私は日本の建築現場や工事現場の整然と整った風景が大好きで、美しく積み上げられた資材、安全に人の流れを誘導する配置、道路工事でアスファルトが垂直に切り出されているのを見かけると「ヤバい技術!」といつも惚れ惚れと感心する。
「日本の建築現場の美しさ」に気づいたのは、2012年から1年ちょっとベトナムに滞在したことがきっかけだった。
ホーチミン、ハノイそれぞれに半年ちょっと滞在していた時、バスや車で移動中に見かける建築現場や工事現場が雑然としていて、建物の基礎や骨組みの組み上げがバラバラでスカスカに見えるのが気になった。
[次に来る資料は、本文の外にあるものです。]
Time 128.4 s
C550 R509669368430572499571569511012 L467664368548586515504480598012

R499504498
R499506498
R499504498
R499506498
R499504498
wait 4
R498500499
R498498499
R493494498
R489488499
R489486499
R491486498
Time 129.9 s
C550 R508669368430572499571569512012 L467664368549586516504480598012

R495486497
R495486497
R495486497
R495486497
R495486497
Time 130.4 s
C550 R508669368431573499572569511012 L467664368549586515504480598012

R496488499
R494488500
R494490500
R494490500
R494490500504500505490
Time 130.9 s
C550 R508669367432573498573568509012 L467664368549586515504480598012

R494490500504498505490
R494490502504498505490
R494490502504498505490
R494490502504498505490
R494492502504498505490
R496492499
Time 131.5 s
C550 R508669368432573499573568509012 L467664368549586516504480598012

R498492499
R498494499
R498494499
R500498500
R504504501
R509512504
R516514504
大きい構造物は、塀やネットなどで保護されてそれなりの風景だったが、普通の家を立てているところは、手前に瓦礫か資材かの区別がしにくい土や大きめの鉄屑が積み上げられ、裸足で上半身裸の若い職人さんが作業してた。
建築の知識はないけど、日本の風景とは随分違うなといつも建築中の建物に気づくと眺めていた。
もちろん、10年以上前だから今はベトナムの建築現場も変わっていると思う。
その後、日本に戻ってきて2016年11月に九州博多駅前で大規模な道路陥没事故があった。
大変大きな事故でかなり問題報道された。私は、もちろん事故は大変だと思ったが、陥没した地中で整然と横に配置されている各ケーブルの映像を見て「陥没事故でも整ったままですごい!」と衝撃を受けた。
地中に余計なゴミなどが混ざってもいない、地面が陥没して、水がはけたらケーブル類をすぐ補完できる。きちんと設計されて管理されている事と、一部の陥没だけだったから、とても復旧が早かったんだと思う。
建築物を最初に「意識して」見たのは、大学の現代美術分野の芸術学の授業で「都市の中のミニマリズム」を探して提出するという課題だった。
確か、テキストレポートでも、写真でも形式は何でも良いとかで、写真を撮って提出するために東京都庁舎(丹下健三設計)を撮りに行った。
都庁舎や大きいビルは同じ大きさと形の窓やタイルの配列で作られていて、構成パターンを約分していくと基本になる数パーツがでてくるから、たぶんミニマリズムのミニマムってコレかなぁなどと考えた。
その頃から、建築物の構造パーツをぼんやり見るようになった。
大学卒業してから数年後、企業のシステム部で仕事をする機会があり、システム開発運用の上流から現場運用の中にいた。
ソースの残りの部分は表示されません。